Prof. Dr. Gerd Glaeske, eher bekannt als regelmäßiger Pharmakritiker im »Jahrbuch Sucht«, stellte seine in Bremen mit Kollegen gegründete Initiative gegen Alkoholwerbung im Sport vor, die bereits erste Erfolge zeige. So unterstützte der Bremer Gesundheitsenator inzwischen diese Forderung, und auch Werder Bremen-Manager begännen über mögliche andere Sponsoren als die heimische Brauerei nachzudenken. Er hielt es für wichtig, ein gesellschaftliches Klima zu schaffen, in dem Händler, die sich um den Jugendschutz bemühen, ein positives Image bekämen – das wäre viel wertvoller als ihnen mit Kontrollen und Sanktionen zu drohen.

Sandra Weckbecker von Skopos Next stellte überraschende Ergebnisse einer Online-Umfrage zu Alkoholtestkäufen vor, bei der 97 % aller Befragten sich positiv zu diesen Kontrollen äußerten. Wichtig war besonders den Eltern der jugendlichen Testkäufer der Datenschutz, eine pädagogische Begleitung und dass deren Alter nicht unter 16 Jahren liegen sollte. Auch der Geschäftsführer des Unternehmens, Thomas Starsetzki, bekräftigte den Erfolg von Testkäufen: bei den kontrollierten Händlern sei die Quote von 40 % auf 25 % zurückgegangen, bei denen die Testkäufer »erfolgreich« Alkohol hätten kaufen können – was natürlich immer noch zu viel sei. Hier helfe nur eine andauernde Fortsetzung der Kontrollen.
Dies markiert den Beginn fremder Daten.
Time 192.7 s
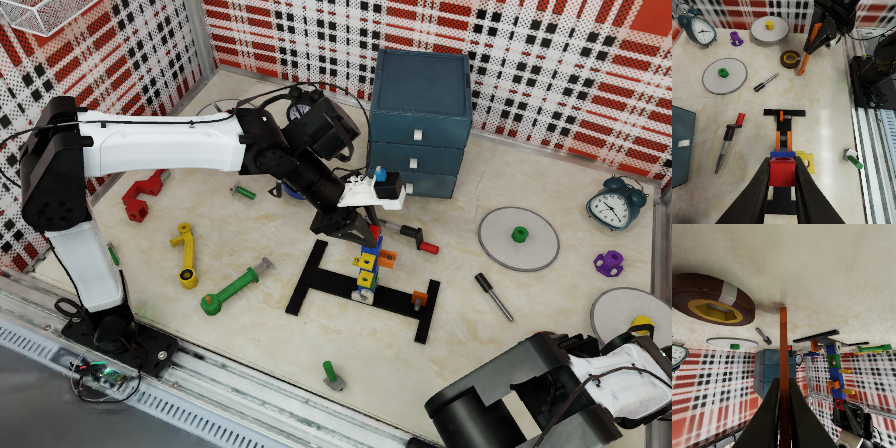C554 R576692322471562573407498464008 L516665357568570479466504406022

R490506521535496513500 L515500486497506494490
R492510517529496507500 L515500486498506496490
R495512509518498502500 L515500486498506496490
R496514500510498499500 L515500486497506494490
In der Abschlussrunde gab es eine überraschend große Koalition von CDU, SPD und Grünen: alle Abgeordneten hielten Preiserhöhungen, Werbeverbote und verminderte »Griffnähe« für notwendige alkoholpolitische Maßnahmen, um die gesundheitlichen Schäden des Alkoholverbrauchs zu senken.